Chamamos contratempo ao que parece ir contra o tempo. Sendo
o tempo elite (eleita ou não) provinda de onde, pelo menos, não existe tempo
(não sabemos que outras formas de tempo existem para além destas, o tempo, o
intemporal e o não tempo e o contemporâneo está incluído, na categoria de tempo
e, sob o ponto de vista zen, poderá ou não, conforme o “espírito com que é
pronunciado” entrar na categoria do não-tempo), o contratempo, dizia, indo
contra o tempo pode ser que esteja a favor ou do intemporal ou até mesmo do não
tempo. Dirão: que bem jogas com as palavras! Coisa que me incomoda
sobremaneira, senão, vejamos este caso, não são estas concepções (as concepções
são mais do que conceitos) sobre a substância ou consistência ou própria
natureza de várias palavras cuja raiz é o “tempo”. E tomamos a palavra “tempo”
como sendo a raiz apenas porque estamos retidos num universo que aparentemente
usa as coordenadas visíveis tanto para o espaço como para o tempo mas
poderíamos tomar cada uma das outras como palavras raízes.

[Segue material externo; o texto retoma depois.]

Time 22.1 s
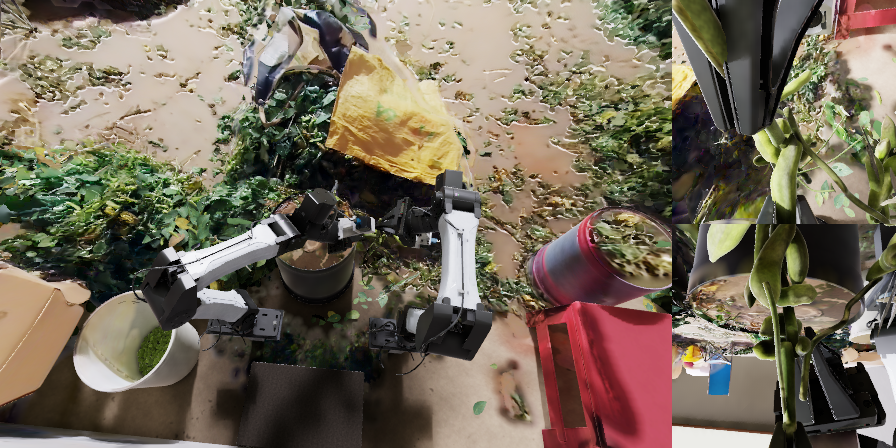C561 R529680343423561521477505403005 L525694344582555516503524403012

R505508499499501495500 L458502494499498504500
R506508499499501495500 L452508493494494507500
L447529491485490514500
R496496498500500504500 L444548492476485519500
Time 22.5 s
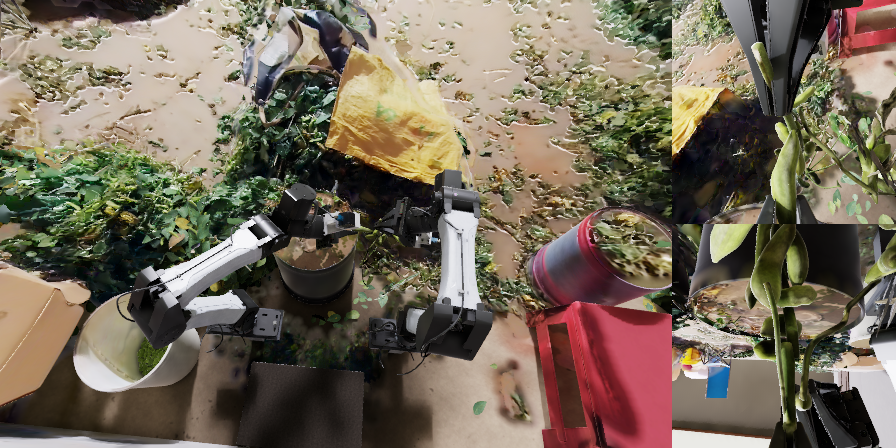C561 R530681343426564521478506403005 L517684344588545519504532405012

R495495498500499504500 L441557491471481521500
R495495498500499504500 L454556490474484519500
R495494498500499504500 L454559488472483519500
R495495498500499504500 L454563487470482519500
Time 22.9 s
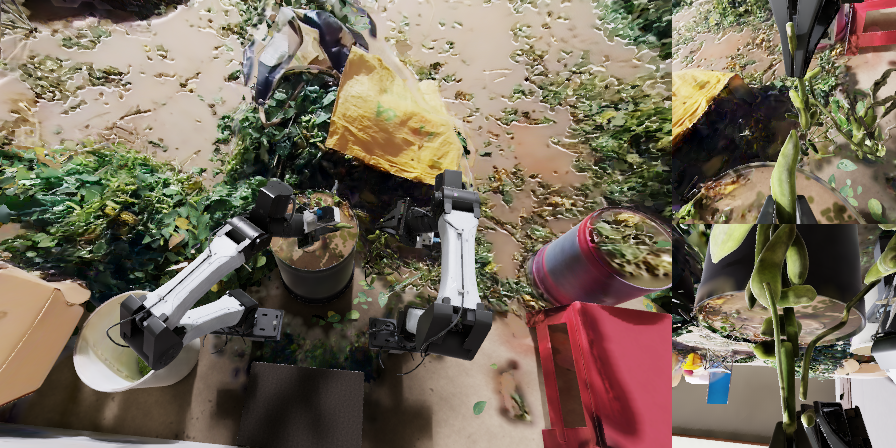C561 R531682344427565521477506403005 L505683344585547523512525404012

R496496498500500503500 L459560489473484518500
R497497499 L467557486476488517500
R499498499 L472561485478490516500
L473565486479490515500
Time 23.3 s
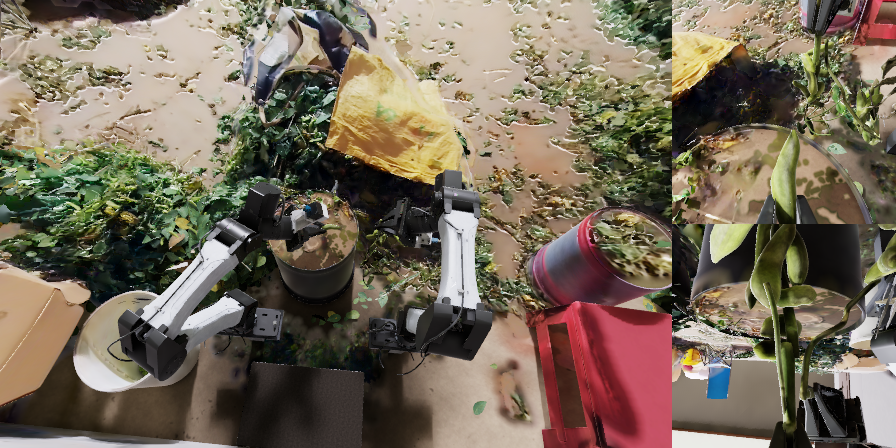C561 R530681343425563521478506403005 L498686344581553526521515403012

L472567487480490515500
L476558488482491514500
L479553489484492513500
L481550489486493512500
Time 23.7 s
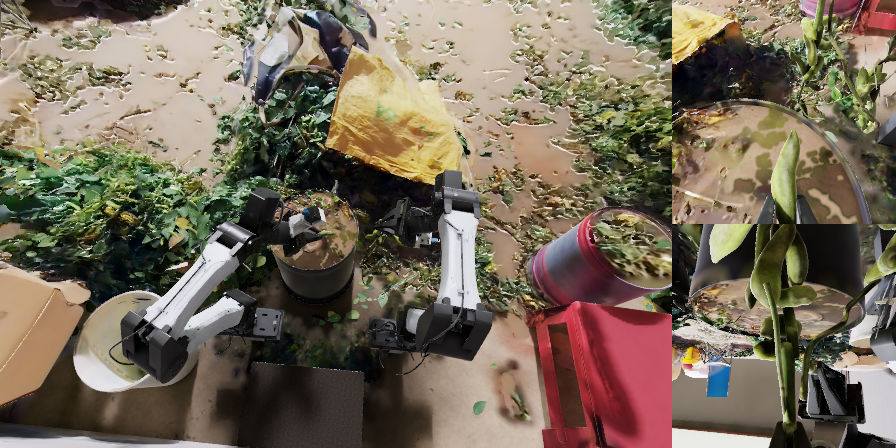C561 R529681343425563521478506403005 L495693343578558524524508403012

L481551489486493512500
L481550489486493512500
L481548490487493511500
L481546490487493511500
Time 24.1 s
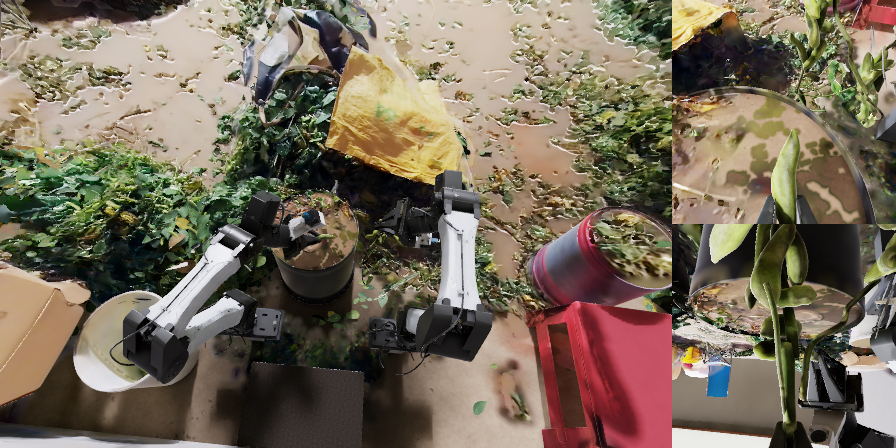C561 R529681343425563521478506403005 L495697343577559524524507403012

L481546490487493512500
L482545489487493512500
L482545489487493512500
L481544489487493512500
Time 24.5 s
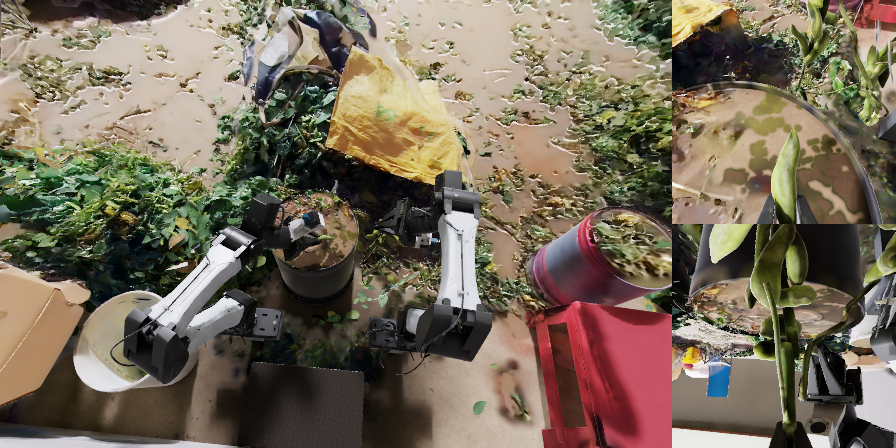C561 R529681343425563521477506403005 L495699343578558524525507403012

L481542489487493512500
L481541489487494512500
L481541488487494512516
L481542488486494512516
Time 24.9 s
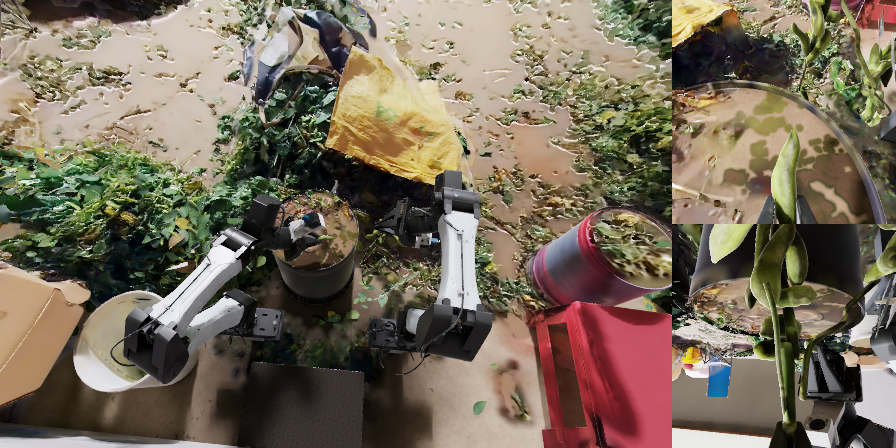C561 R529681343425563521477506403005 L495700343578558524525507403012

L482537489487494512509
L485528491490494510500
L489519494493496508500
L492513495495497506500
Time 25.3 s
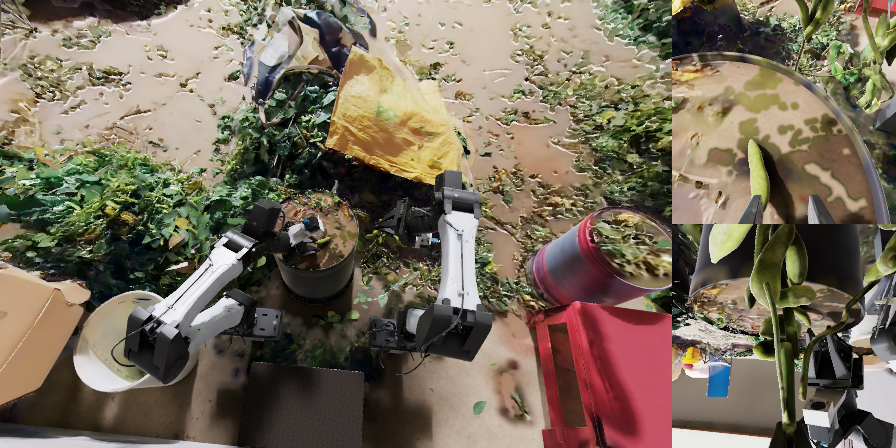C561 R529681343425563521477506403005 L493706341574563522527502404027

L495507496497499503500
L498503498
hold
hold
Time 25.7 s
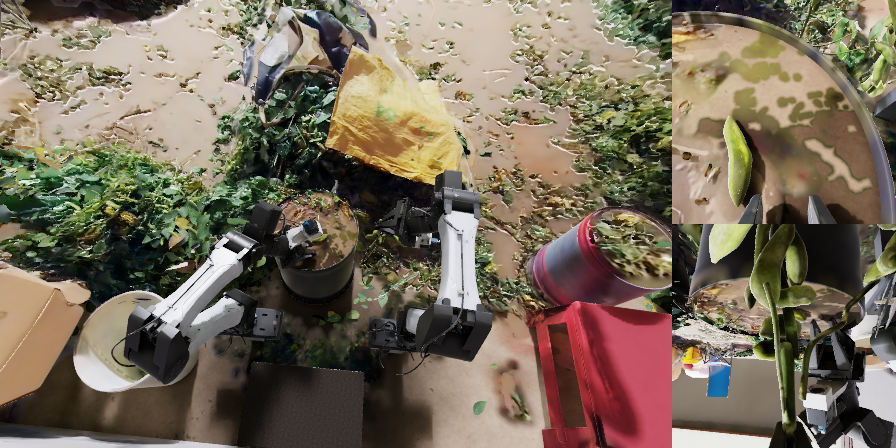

Hoje ardeu o Museu
da Língua Portuguesa e tal contratempo, porque o é, poderá significar coisas
diversas consoante a perspectiva em que nos encontremos: de uma perspectiva intemporal,
esse contratempo, pode revelar (falo em revelar e não em razão porque a
revelação engole a razão e o vice versa na maioria das vezes não acontece) que a língua é intemporal, ultrapassando o
próprio conceito de museu... por outro lado pode revelar a vontade de um não
tempo porque por mais interactivo e informático que fosse o museu, a língua não
é uma brincadeira de computadores nem uma interacção em forma de jogo lúdico
mas sim, qualquer coisa de importante, vivo, e que longe de estar morta e
encerrada num museu, se revela afinal, fora das paredes dele não sendo este necessário.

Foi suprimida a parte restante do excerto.